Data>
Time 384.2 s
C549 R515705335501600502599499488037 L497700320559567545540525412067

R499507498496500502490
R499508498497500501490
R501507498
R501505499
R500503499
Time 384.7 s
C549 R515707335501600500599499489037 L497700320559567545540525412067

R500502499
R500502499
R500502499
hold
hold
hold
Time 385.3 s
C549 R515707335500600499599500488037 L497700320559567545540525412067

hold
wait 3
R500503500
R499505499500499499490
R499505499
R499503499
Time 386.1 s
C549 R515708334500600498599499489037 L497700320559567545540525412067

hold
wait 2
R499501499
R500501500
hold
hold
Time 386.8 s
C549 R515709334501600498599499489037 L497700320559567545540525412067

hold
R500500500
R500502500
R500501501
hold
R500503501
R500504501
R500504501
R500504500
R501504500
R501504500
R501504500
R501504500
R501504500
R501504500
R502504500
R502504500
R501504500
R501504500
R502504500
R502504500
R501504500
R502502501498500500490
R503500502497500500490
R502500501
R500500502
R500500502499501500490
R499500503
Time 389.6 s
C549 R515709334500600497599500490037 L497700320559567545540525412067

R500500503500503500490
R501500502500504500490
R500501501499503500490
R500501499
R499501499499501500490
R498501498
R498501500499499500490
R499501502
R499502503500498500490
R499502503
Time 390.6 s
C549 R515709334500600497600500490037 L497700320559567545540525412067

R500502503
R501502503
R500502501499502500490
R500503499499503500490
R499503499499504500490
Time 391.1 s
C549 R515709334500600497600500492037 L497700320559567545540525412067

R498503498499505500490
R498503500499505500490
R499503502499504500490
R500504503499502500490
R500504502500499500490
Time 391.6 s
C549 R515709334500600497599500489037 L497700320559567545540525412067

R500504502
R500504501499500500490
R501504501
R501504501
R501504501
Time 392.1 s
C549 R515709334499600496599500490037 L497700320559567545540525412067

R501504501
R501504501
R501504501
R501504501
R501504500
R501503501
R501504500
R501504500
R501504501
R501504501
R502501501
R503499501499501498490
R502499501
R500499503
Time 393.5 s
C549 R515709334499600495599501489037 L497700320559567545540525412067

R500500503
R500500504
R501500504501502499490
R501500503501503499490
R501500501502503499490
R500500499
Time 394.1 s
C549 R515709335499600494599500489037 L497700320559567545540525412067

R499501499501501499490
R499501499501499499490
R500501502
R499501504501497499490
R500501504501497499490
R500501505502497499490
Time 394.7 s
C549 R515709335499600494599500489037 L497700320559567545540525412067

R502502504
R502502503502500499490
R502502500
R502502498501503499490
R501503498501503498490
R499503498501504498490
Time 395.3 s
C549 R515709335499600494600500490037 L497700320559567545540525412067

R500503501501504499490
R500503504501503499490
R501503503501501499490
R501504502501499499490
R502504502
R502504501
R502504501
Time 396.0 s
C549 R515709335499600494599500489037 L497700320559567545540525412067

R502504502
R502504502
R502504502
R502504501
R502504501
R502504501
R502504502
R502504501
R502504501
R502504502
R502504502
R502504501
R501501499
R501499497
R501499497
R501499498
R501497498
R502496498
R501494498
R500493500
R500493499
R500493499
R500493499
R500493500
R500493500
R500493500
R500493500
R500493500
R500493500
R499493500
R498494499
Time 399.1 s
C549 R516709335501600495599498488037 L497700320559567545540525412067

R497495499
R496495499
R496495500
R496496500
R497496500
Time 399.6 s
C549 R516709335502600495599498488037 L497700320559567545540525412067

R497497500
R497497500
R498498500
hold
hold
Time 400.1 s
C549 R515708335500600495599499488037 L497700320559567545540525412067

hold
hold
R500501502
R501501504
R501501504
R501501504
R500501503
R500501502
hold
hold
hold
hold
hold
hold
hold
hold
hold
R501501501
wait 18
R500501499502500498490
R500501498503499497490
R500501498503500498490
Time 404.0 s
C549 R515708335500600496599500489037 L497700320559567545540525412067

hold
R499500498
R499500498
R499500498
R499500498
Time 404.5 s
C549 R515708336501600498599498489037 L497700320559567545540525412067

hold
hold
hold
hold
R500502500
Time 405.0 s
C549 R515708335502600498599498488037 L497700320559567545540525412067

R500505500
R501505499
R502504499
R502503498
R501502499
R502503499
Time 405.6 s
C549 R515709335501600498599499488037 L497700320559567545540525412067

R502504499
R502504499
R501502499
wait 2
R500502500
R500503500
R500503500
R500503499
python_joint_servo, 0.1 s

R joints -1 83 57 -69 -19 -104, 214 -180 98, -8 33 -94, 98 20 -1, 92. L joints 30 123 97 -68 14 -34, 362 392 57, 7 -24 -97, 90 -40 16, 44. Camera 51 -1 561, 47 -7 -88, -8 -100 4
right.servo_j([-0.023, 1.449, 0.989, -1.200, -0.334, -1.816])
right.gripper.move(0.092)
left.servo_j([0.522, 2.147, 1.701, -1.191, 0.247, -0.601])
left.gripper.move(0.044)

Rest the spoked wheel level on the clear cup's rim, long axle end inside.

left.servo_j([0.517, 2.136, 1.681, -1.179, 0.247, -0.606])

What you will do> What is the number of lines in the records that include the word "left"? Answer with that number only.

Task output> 3